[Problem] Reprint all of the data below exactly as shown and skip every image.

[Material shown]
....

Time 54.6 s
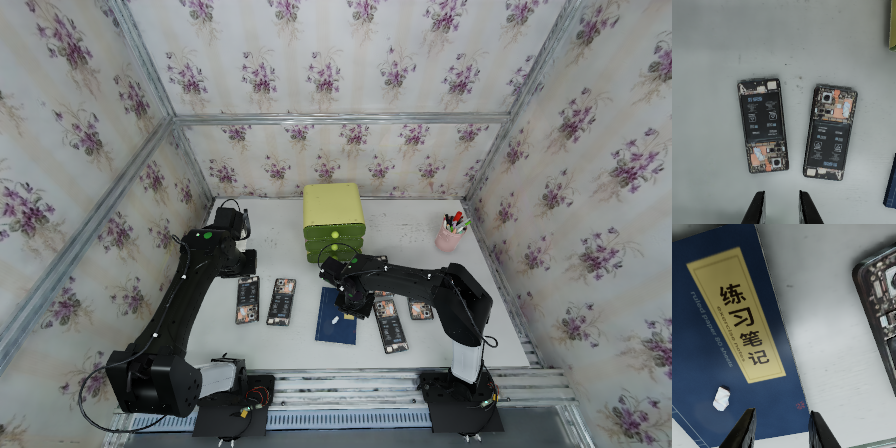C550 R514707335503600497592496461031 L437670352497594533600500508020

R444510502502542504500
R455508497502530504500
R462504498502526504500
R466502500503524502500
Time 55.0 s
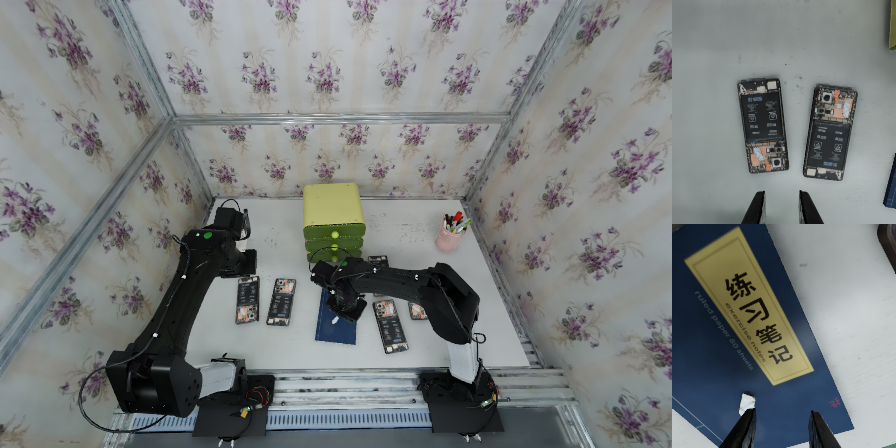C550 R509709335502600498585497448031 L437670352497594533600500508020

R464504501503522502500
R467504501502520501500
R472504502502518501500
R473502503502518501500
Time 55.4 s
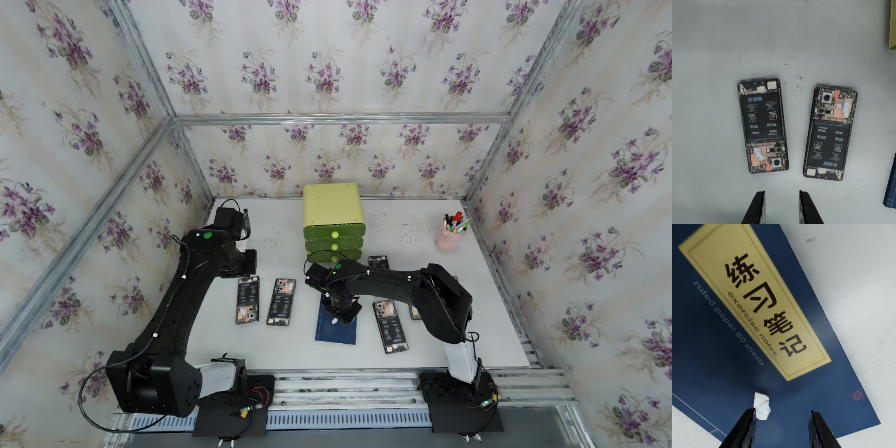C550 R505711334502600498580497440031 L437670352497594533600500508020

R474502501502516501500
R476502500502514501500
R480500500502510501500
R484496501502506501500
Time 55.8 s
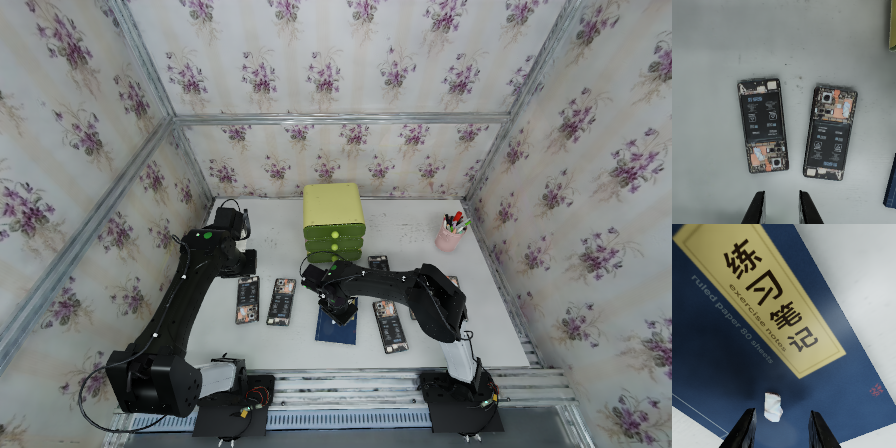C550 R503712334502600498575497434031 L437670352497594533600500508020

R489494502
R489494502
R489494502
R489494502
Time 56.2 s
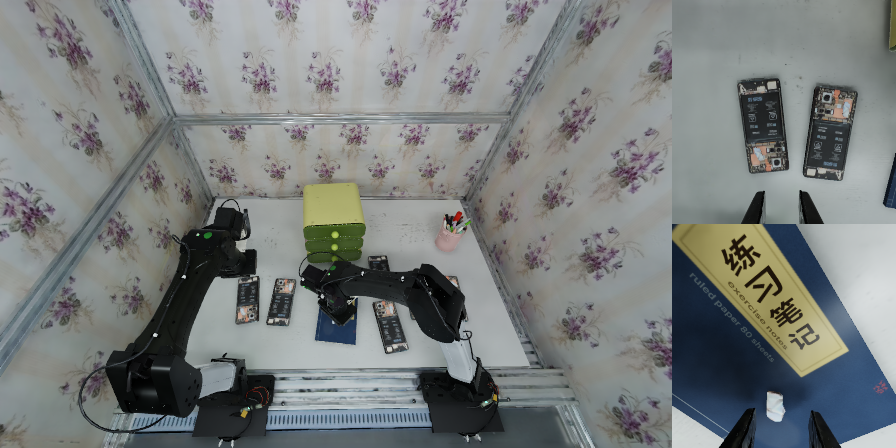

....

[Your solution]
Time 54.6 s
C550 R514707335503600497592496461031 L437670352497594533600500508020

R444510502502542504500
R455508497502530504500
R462504498502526504500
R466502500503524502500
Time 55.0 s
C550 R509709335502600498585497448031 L437670352497594533600500508020

R464504501503522502500
R467504501502520501500
R472504502502518501500
R473502503502518501500
Time 55.4 s
C550 R505711334502600498580497440031 L437670352497594533600500508020

R474502501502516501500
R476502500502514501500
R480500500502510501500
R484496501502506501500
Time 55.8 s
C550 R503712334502600498575497434031 L437670352497594533600500508020

R489494502
R489494502
R489494502
R489494502
Time 56.2 s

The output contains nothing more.